HSTLAC 185 A: Race, Gender, and Class in Latin America and the Caribbean

Autumn 2023
Meeting:
MW 12:30pm - 2:20pm / ECE 125
SLN:
16504
Section Type:
Lecture
WRITING CREDIT OPTIONAL
Syllabus Description (from Canvas):

HSTLAC 185: Race, Class, and Gender in Latin America and the Caribbean

Puerto Vallarta Dancers.png

Puerto Vallarta, Mexico 

 

The multiple regions and peoples comprised under the rubric of “Latin America” or the “Caribbean” are too vast and complex to cover in any survey course. Facing this insurmountable task, we can only aspire to gain an overview of significant historical processes that have marked the individuals and communities inhabiting and passing through these varied landscapes.
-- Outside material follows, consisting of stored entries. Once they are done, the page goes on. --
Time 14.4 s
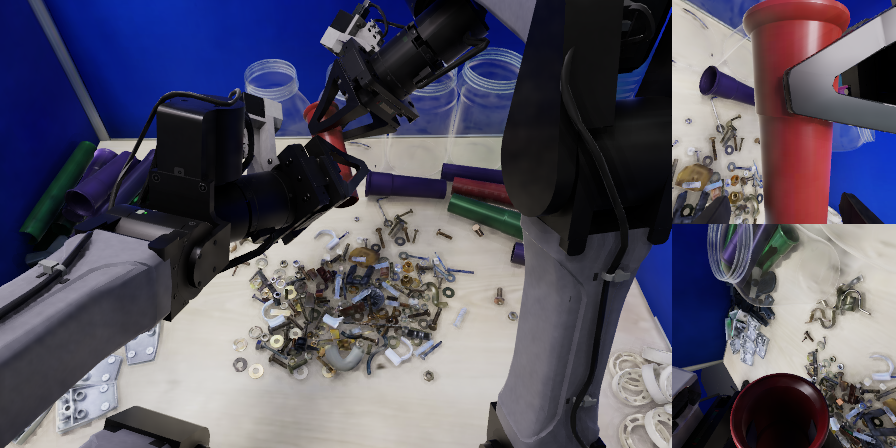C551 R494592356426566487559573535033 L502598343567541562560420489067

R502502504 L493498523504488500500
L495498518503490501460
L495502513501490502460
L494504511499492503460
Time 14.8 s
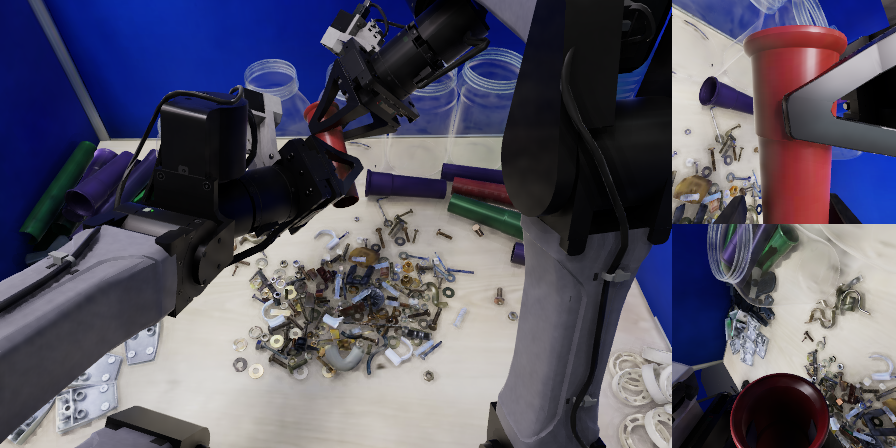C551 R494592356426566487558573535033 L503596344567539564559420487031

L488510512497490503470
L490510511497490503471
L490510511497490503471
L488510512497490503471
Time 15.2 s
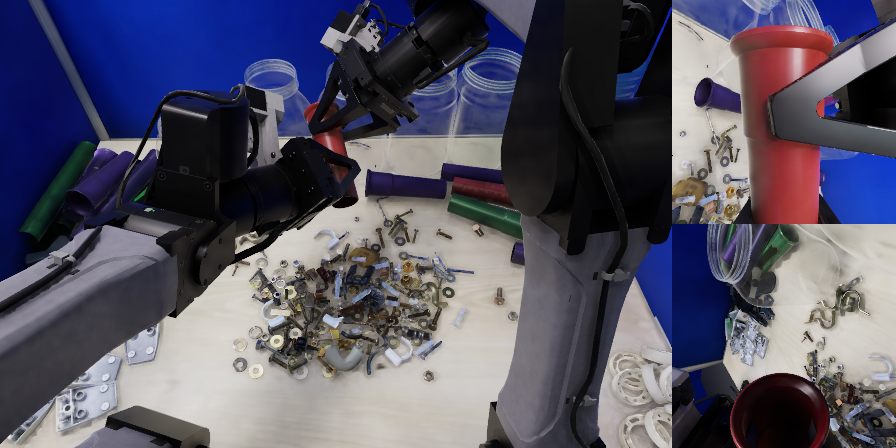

The first half of the course focuses on the workings and reproduction of colonial society. While we will explore pre-conquest polities in the American, European, and African continents with some detail, we will concentrate our efforts on studying the formation of the Portuguese and Spanish macro-polities comprising the disparate geographical areas and peoples of the Iberian Peninsula, Western coast of Africa, the Mediterranean, Asia, and the Americas. We will place particular attention to the Spanish and Portuguese endeavors in the Americas to govern, economically exploit, and morally/culturally shape the lives of Native communities, African enslaved peoples, colonizers of various backgrounds, and their racially mixed offspring. Simultaneously, we will explore the myriad of ways in which peoples challenged, subverted, or simply negotiated in their everyday life the regimes of rule imposed upon them.

The second half of our course focus on the processes of Independence and the tribulations of building modern nation-states out of previously colonized territories. Like earlier colonial subjugation, the “nation” was another arrangement to organize power and has led to continuous struggles–often, violent ones—about the terms of inclusion and exclusion. The search for “progress” and “modernity,” later the need for “development through industrial modernization,” and recently the call for globalization  and “free trade” have legitimized the continuing subjugation of large sectors of the Indigenous, Black, poor, women, and LGBT+ populations in the Americas. These innovations in subjugation, the new forms of colonialism, have unleashed severe social upheavals, political processes through which subordinated and racialized populations have forged impressive alternative models of sociability. Concomitantly, we will investigate the Liberal forms of imperial subjugation that emerged in the Americas since late nineteenth-century: i.e. the U.S. and the financial institutions supporting global capitalism. These conflicts mentioned above remain at the heart of present-day social movements in these spaces.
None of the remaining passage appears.